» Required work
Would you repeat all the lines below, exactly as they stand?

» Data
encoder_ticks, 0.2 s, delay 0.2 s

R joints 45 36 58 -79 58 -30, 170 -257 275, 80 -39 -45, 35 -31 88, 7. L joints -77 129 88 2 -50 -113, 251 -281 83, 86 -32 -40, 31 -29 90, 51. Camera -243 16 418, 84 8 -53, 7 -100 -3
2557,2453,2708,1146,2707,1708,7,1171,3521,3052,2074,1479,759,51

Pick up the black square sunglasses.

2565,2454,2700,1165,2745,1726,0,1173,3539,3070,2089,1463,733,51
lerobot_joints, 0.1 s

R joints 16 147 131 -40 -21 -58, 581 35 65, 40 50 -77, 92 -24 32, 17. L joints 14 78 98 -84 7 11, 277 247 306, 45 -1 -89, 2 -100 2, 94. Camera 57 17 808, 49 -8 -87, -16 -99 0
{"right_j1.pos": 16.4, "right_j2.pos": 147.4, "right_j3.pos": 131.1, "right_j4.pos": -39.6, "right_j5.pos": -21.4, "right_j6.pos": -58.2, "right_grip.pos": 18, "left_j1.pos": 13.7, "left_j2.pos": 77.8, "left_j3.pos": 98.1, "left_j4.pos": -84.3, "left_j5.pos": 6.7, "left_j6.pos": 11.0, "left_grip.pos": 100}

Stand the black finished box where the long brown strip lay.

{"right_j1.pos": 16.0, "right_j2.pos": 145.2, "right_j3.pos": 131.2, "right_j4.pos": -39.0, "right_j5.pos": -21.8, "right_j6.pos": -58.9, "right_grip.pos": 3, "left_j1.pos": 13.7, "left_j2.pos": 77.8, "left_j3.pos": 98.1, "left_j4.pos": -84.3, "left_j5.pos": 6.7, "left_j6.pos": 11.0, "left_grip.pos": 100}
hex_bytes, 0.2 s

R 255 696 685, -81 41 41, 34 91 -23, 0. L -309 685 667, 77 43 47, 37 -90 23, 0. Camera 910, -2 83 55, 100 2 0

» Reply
encoder_ticks, 0.2 s, delay 0.2 s

R joints 45 36 58 -79 58 -30, 170 -257 275, 80 -39 -45, 35 -31 88, 7. L joints -77 129 88 2 -50 -113, 251 -281 83, 86 -32 -40, 31 -29 90, 51. Camera -243 16 418, 84 8 -53, 7 -100 -3
2557,2453,2708,1146,2707,1708,7,1171,3521,3052,2074,1479,759,51

Pick up the black square sunglasses.

2565,2454,2700,1165,2745,1726,0,1173,3539,3070,2089,1463,733,51
lerobot_joints, 0.1 s

R joints 16 147 131 -40 -21 -58, 581 35 65, 40 50 -77, 92 -24 32, 17. L joints 14 78 98 -84 7 11, 277 247 306, 45 -1 -89, 2 -100 2, 94. Camera 57 17 808, 49 -8 -87, -16 -99 0
{"right_j1.pos": 16.4, "right_j2.pos": 147.4, "right_j3.pos": 131.1, "right_j4.pos": -39.6, "right_j5.pos": -21.4, "right_j6.pos": -58.2, "right_grip.pos": 18, "left_j1.pos": 13.7, "left_j2.pos": 77.8, "left_j3.pos": 98.1, "left_j4.pos": -84.3, "left_j5.pos": 6.7, "left_j6.pos": 11.0, "left_grip.pos": 100}

Stand the black finished box where the long brown strip lay.

{"right_j1.pos": 16.0, "right_j2.pos": 145.2, "right_j3.pos": 131.2, "right_j4.pos": -39.0, "right_j5.pos": -21.8, "right_j6.pos": -58.9, "right_grip.pos": 3, "left_j1.pos": 13.7, "left_j2.pos": 77.8, "left_j3.pos": 98.1, "left_j4.pos": -84.3, "left_j5.pos": 6.7, "left_j6.pos": 11.0, "left_grip.pos": 100}
hex_bytes, 0.2 s

R 255 696 685, -81 41 41, 34 91 -23, 0. L -309 685 667, 77 43 47, 37 -90 23, 0. Camera 910, -2 83 55, 100 2 0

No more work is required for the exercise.